With the spectroscopic value of ∆ECF = 72 cm−1, the expected onset temperature for Boltzmann thermalization between the two excited levels is thus approximately 23 K, very close to the observed deviation from Boltzmann behaviour below 25 K. A similar deviation has also been observed in the case of Cr3+67,78, which can be explained by the same kinetic effect. In turn, the optimum temperature range for the most precise thermometry that exploits this energy gap between the two Kramers’ doublets of the 6P7/2 level of Gd3+ is between 30 and 51 K according to Eq. (1). The connected relative sensitivities, Sr(T), as defined by

$$S_r\left( T \right) = \left| {\frac{1}{{R\left( T \right)}}\frac{{{{{\rm{d}}}}R}}{{{{{\rm{d}}}}T}}} \right| = \frac{{\Delta E_{m1}}}{{k_{{{\rm{B}}}}T^2}}$$
(6)

in the case of a Boltzmann thermometer that varies between Sr(30 K) = 11.6% K−1 and Sr(51 K) = 3.98% K−1 in this optimum range, which is clearly above the usually desired threshold of Sr = 1% K−1 in practice23. In fact, the relative sensitivity at 30 K is the highest reported value for luminescent cryothermometers at that particular temperature thus far50,67,68,79,80. It is important to note, however, that it is both the balance between reliably detectable luminescence signals and relative sensitivity that determine the overall precision of a luminescent thermometer (see also below)55,81. Another important point is that for accurate cryothermometry with small energy gaps, a high spectral resolution spectrometer is also required to separate two emission lines that are close in wavelength. Finally, that high relative sensitivities at cryogenic temperatures are not surprising, as can already be appreciated from the T−2 dependence in Eq. (6) that dominates at low temperatures and stems from the strong relative net change in population between the two thermally coupled excited levels in this domain (see Fig. 1b).
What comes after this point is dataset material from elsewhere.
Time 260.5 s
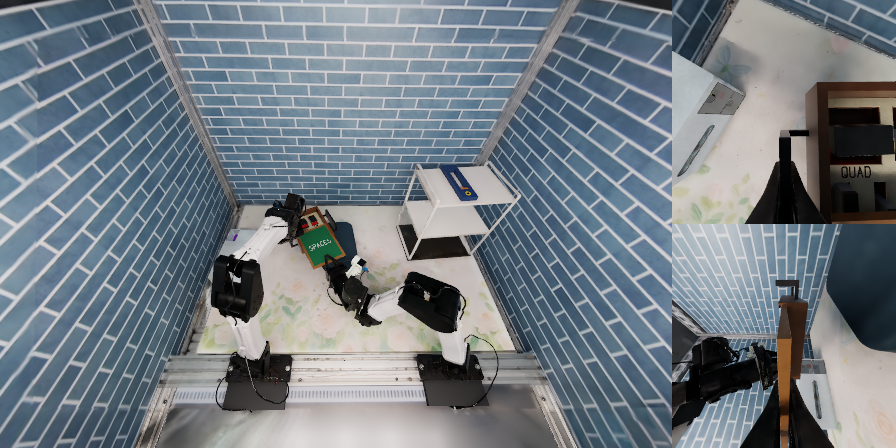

### Extension of high-precision thermometry with Gd3+ to higher temperatures

The small crystal field splitting between the Kramers’ doublets stemming from the 6P7/2 spin-orbit level of Gd3+ is not well suited for temperature measurements above 100 K since the excited state populations in the two thermally coupled crystal field states equalize at elevated temperatures. This fact in turn lowers both the response and sensitivity of the chosen radiative transitions for temperature sensing. For thermometry in the range of room temperature, it is necessary to employ two levels with a higher energy gap. According to Eq. (1), a suitable energy gap to measure temperatures between 200 and 400 K is on the order of 500–700 cm−1, in the range of spin-orbit interaction-induced splitting for the 4fn-based electronic levels of lanthanides. Consequently, we used the LIR of the radiative transitions from the 6P7/2 and 6P5/2 spin-orbit levels to the 8S7/2 ground level (see Fig. 3a) of Gd3+ to demonstrate its applicability for temperature sensing in the range of room temperature (see Fig. 3b). The LIR of the 6P5/2 to 6P7/2 emission lines was measured as a function of temperature as determined from the emission spectra shown in Fig. 3b and fit to Eq. (2) (Fig. 3c). The results indicated an effective energy gap between the 6P7/2 and 6P5/2 levels of ∆E21 = (502 ± 11) cm−1, again in excellent agreement with the value of 506 cm−1 that was spectroscopically deduced from the emission spectra. With this energy gap, the most suitable temperature range for high-precision luminescence thermometry is between 213 and 364 K with corresponding relative sensitivities of Sr(213 K) = 1.60% K−1 and Sr(364 K) = 0.55% K−1. These relative sensitivities are almost one order of magnitude higher than the corresponding sensitivities for thermometry with crystal field splitting of 72 cm−1 in this temperature range. This result demonstrates that the concept of multiple excited states with different energy separations could realize high-temperature sensing accuracy over a wider temperature range, given sufficiently high photon counts of the emission bands of interest. As in the case of cryothermometry, the LIR deviates from Boltzmann behaviour below 200 K, which is a consequence of the very slow nonradiative absorption in that temperature range53,54,55. This observation also coincides very well with the estimated onset temperature for Boltzmann behaviour at Ton = 163 K according to Eq. (5) for an energy gap of 506 cm−1.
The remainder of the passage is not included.